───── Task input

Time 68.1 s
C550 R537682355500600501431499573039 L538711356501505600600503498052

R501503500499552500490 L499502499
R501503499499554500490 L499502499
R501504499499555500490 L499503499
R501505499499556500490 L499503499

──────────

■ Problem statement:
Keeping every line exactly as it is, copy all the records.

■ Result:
Time 68.1 s
C550 R537682355500600501431499573039 L538711356501505600600503498052

R501503500499552500490 L499502499
R501503499499554500490 L499502499
R501504499499555500490 L499503499
R501505499499556500490 L499503499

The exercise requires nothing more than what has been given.